Thursday, August 27, 2009

What's in a Name?

School started last week and already the extracurricular activities have kicked in. It seems crazy to me, seeing as how my daughter’s school still hasn’t passed out textbooks since there aren’t enough to go around (thank you Mark Sanford! We all know South Carolina’s education system doesn’t need any funding.). While the school system seems a bit lax, the opposite is true for the YMCA soccer league. We joined there because they billed themselves as more recreational and less competitive than the other soccer leagues in town, one of which involves a three day a week practice schedule and the occasional pre-season scrimmage in subfreezing temperatures, and the of which involves Jesus. For some reason, however, this season’s coaches have forgotten they are Y volunteers and not paid professionals.

My daughter E’s coach takes his responsibilities very seriously. He starts each practice for his 8-9 year old all girls’ team by making them run laps around the field. I would like to see him do that in the late August heat. After that, they get down to the nitty gritty of soccer fundamentals for about 5 seconds so that they can spend the majority of their time scrimmaging. (I don’t really know what "scrimmaging" means, but I used to think it was the lost art of carving intricate seafaring scenes on whale bones.) For their first practice, the coach split the girls into two sides, those who had played together last year versus those who were new members of the team, some of whom had never played soccer before. He then announced to the new girls’ side that the other side never lost a game all season. Way to instill good sportsmanship and teamwork!

E seems happy, though, because while she might not have played on the winningest team in Y history, she has at least played. Plus, she rocks out the goal kicks.

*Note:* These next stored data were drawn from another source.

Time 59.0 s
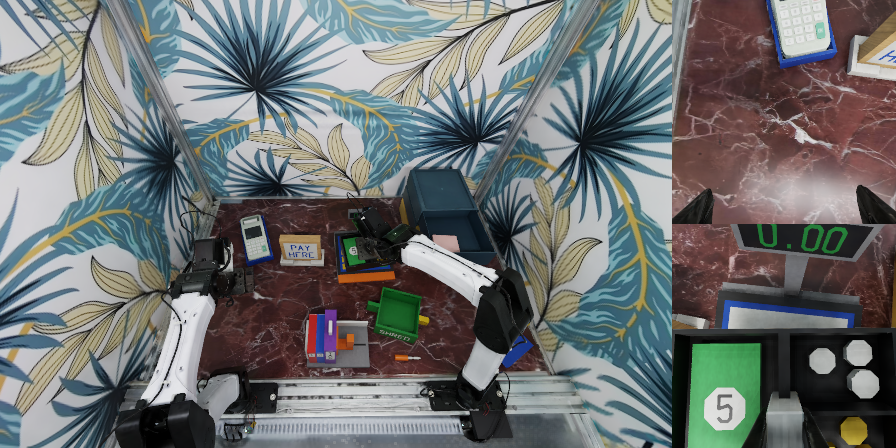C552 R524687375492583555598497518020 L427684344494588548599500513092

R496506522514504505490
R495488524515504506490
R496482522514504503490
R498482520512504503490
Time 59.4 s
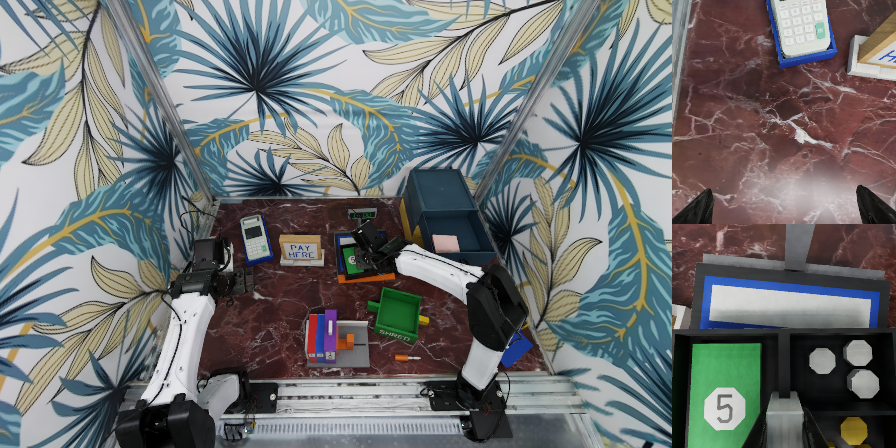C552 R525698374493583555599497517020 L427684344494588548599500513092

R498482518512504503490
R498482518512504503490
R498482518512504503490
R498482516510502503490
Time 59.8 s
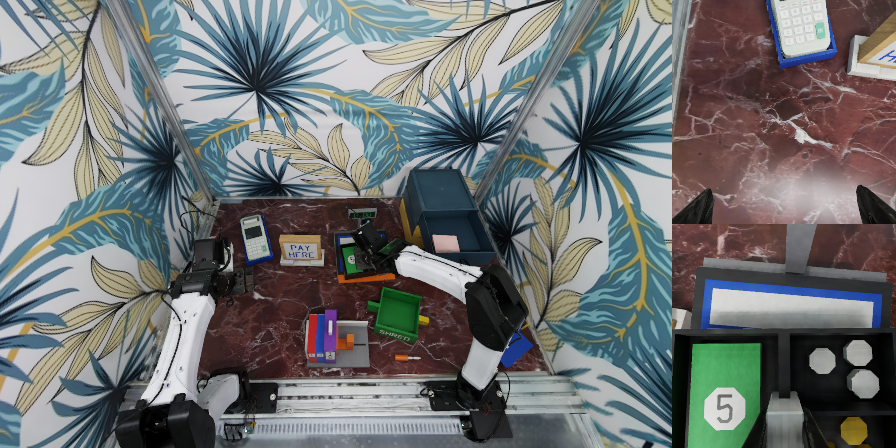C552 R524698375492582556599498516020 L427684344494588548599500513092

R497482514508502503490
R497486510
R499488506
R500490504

Anywho, yesterday E and I brainstormed names for her team. The coach asked the girls to think up a name, even though they don’t have jerseys yet and therefore are unable to use a color as the basis for the name. Typically, the names are all the same season after season, names which invoke the mayhem and destruction this group of ten little girls will unleash upon the opposing group of ten little girls. The Hurricanes, the Yellow Jackets, White Lightning, Blue Heat. Oooh, intimidating.

E took the team naming pretty seriously. She had pen and paper and plans to draw pictures to get her creative juices flowing. She asked me to help, which was her mistake. I don’t like the traditional names for teams. I think kids can be more original in their team naming. After all, their individual names are pretty original, with all the Peytons and Sloans and McKenzies and Madisons running down the field. It sounds like a law firm, not a soccer team roster.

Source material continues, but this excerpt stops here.